Condensation forms on the outside of these cups when holding a cold
drink, malking the cup wet, cold, and uncomfortable to use for
prolonged periods of time. Also the condensation makes the cup
slippery and difficult to hold.
Cups made from expanded polystyrene (EPS), and sold under the
trademark Styrofoam, are excellent thermal insulators, so that they
can maintain the temperature of a drink, whether hot or cold, for
long periods of time. They are inexpensive and comfortable to
handle because their exteriors stay close to ambient temperature,
regardless of the temperature of the drink. However, they are
environmentally unfriendly because they are not biodegradable or
easily recyclable. As a result, their use has been banned in some
municipalities. Also, in order to print these types of cups, a slow
and costly printing process must be used, because the cups must be
printed after they have been formed, and their rough surface does
not allow high-resolution printing.
Standard single-wall paper cups are recyclable and biodegradable
and therefore more environmentally sound. However they are poor
thermal insulators, so that a beverage in a paper cup quickly warms
(if cold) or cools (if hot). They are also uncomfortable to handle
because a hot or cold drink can burn or uncomfortably cool a hand.
Also, as with the polystyrene cups, a cold drink will cause
condensation to appear on the outside, making a paper cup slippery,
and difficult to hold. Their single-wall construction makes them
fragile, so that large cups filled with liquid may crumble after
prolonged handling.
Paper cups also have a greater propensity to leak at the side seam
after prolonged periods of holding liquid. This is due to the fact
that once the cup's sidewall blank has been cut from a larger
sheet, the cut edges do not have a waterproof barrier on them.
Therefore when the cup is formed, the cut edge of the blank at the
overlapping side seam--a raw edge--is exposed to the liquid inside
the cup. After prolong periods of time, the liquid will wick into
the paper through this raw edge. The liquid will then migrate down
the side seam and through the bottom of the cup. All existing paper
cups have this raw edge and potential leaking problem.
Multi-layered paper cups have been designed to provide thermal
insulation and increased strength. U.S. Pat. No. 3,908,523 to
Shikaya (1975), U.S. Pat. No. 5,205,473 to Coffin, Sr. (1993), U.S.
Pat. No. 5,547,124 to Mueller (1996), U.S. Pat. No. 5,769,311 to
Noriko et al. (1998), and U.S. Pat. No. 5,775,577 to Titus (1998)

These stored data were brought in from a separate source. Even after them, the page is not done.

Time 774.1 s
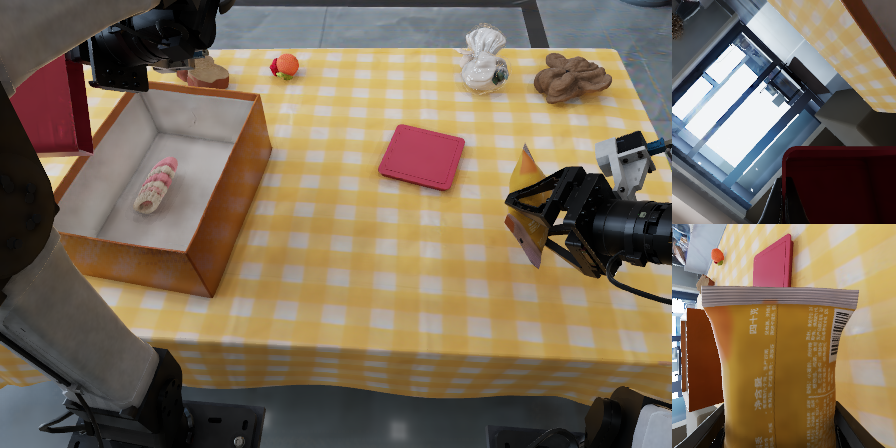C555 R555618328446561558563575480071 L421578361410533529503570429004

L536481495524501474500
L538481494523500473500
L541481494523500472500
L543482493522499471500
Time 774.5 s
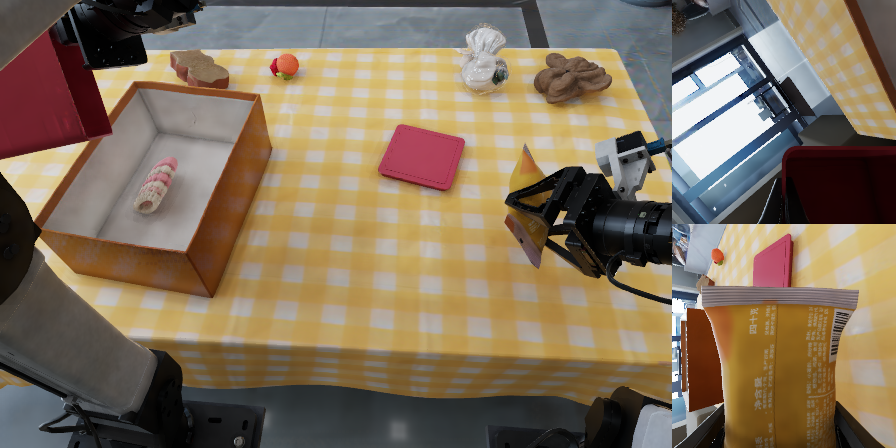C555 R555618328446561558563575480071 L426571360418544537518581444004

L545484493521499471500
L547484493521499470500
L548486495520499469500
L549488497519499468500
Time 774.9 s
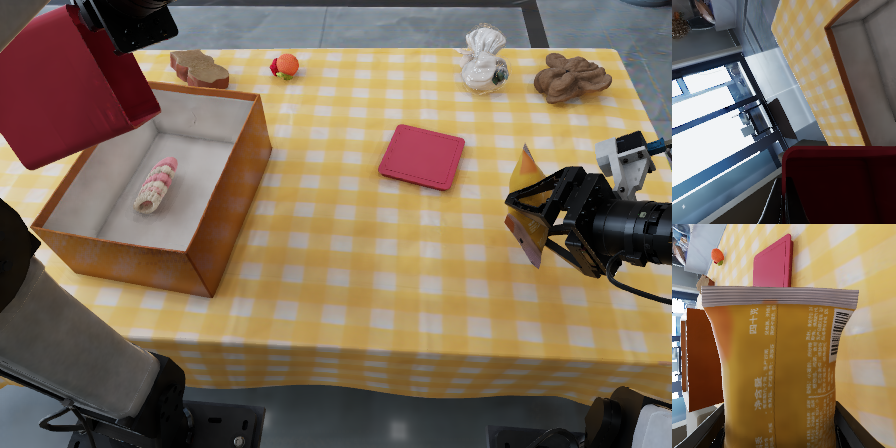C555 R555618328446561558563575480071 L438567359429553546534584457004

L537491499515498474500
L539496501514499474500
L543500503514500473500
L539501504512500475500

show multi-layered paper cups with an inner cup body and a
multi-layered insulating wrap. The wrap provides air pockets or
space for thermal insulation.
Although strong and thermally efficient, these cups are all
expensive and impractical to manufacture because the inner cup body
and insulating wrap are formed separately, and then must be
assembled together. The outer wrap is formed from separate pieces
that are laminated together, again adding additional cost. The
extra steps slow the production process and prevent the cups from
being made with standard cup-forming machinery.
U.S. Pat. No. 5,490,631 to Iioka et al. (1996), U.S. Pat. No.
5,725,916 to Ishii et al. (1998), and U.S. Pat. No. 5,766,709 to
Geddes (1998) show paper cups coated with a foam material for
insulation. These cups are also expensive to manufacture because
the foam material must be coated on the cup's outer layer and then
activated in order to expand the foam. The activation process is an
extra step that slows and increases the expense of the production
process. Another major drawback of these cups is that the textured
foam surface is not conducive to printing with sharp and crisp
graphics. Yet another drawback is that, although these cups are not
EPS foam cups, their foam coated exterior wall still has the "look"
and "feel" of foam cups, which has a negative impact on consumer
acceptance.
Although the cups of the above Sadlier, and Varano and Sadlier
patents are a major improvement over existing cups, I have
discovered that both the cups and the manufacturing processes by
which they are made can be improved.
OBJECTS AND ADVANTAGES
Accordingly, several objects and advantages of the invention are to
provide a cup which (i) has improved thermal insulating properties,
(ii) uses less costly materials, (iii) is leak resistant, (iv) can
be formed more easily on existing cup machinery through the
placement of adhesive, (v) has a surface that is conducive to
printing with sharp and crisp graphics, and (vi) has an exterior
wall which does not have the undesirable look and feel of foam
cups, thereby providing good consumer acceptance.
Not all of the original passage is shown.